Landon smirked, nodding his head in a way that said, touché. “Occupational hazard. I never believe anything anyone says. So, actually, half is pretty decent.”
“Then I’ll be satisfied with it.”
”I couldn’t care less about your satisfaction. I’m more concerned with what happened to your sister. The whole truth.”
“And nothing but the. Right?”
“I’m not going away, Turner. I’ll be in touch,” Landon said, his jaw tight, “with each of you. Separately.”
As Jolie followed the guy out into the waiting room like a puppy chasing a lion, Mitch called out, “Can’t wait!” She threw him a dirty look and shut the door behind her. Two minutes later, she returned, looking frustrated.

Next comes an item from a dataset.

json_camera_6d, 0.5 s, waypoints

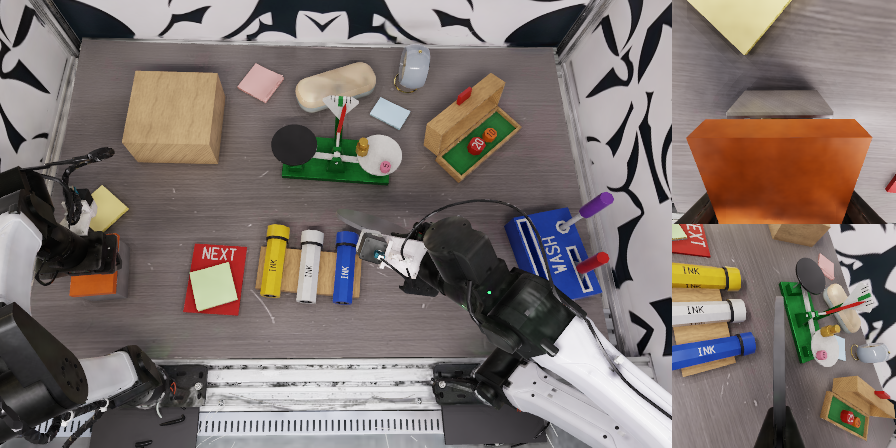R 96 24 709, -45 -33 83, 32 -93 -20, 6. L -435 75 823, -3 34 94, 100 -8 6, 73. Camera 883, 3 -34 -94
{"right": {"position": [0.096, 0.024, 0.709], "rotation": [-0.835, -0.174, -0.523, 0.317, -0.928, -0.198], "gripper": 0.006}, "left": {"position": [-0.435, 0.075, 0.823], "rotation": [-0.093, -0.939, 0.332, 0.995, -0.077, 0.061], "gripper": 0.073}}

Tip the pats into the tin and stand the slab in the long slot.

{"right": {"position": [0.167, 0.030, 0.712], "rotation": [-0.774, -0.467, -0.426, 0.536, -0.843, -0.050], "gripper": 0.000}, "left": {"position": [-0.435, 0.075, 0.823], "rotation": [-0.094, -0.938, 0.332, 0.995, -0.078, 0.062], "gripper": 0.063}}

Mitch stopped pretending to be able to focus on work. “Your flirting wasn’t as effective as it usually is.”
She sighed and laid down on the sofa, crossing her legs at the ankle. “I know. Why is it that all the men I want seem to be the only ones incapable of seeing my charms?” She gave him a look.
If she was waiting for a compliment, she’d be waiting a while. “Perhaps they can see through to your true intentions.”
Why she put up with him, he’d never understand, but she leaned back against the arm of the couch and said, “Yeah, that could be it.”
CHAPTER V
A nudge against her thigh jolted Eden awake. A quick glance around let her know she was no longer in her apartment and that someone wearing dark gray slacks and black shoes was shoving his foot into her rear end.
“Why are you here?” Same doorstep. His voice. His aggravated, impatient, gravelly-sounding voice.
Eden looked up as he nudged her again. “Okay, enough. I’m awake.”
“When you visited my office the other day, did I accidentally say I couldn’t wait to see you again? Because if so, I left out a word. I meant to say: I can’t wait to see you never again.”
“I’m sorry.” Why here? Why him?
Couldn’t I have ended up somewhere else? Like—oh, I don’t know—my own bedroom? Something was drawing her here. For some reason she could fathom even less than why he was still kicking her. “Hey, I said enough! Believe me, this is the last place I’d want to wake up.”
“Old excuse, get a new one. Don’t you have a home? Or a job?” He grabbed her by the arm and hauled her off the flagstone step.
“I was a T.A.” As soon as she was upright, she tore out of his grip and dusted off her bottom.
He glanced at where she had her hands, then at her chest, and smirked. “T and A, huh? Makes sense.”
As repulsive as the idea was, she knew his sarcasm was all bravado. How she knew it was still a mystery, however. “I’m so sorry to disappoint you, but T.A. stands for ‘Teacher’s Assistant’.”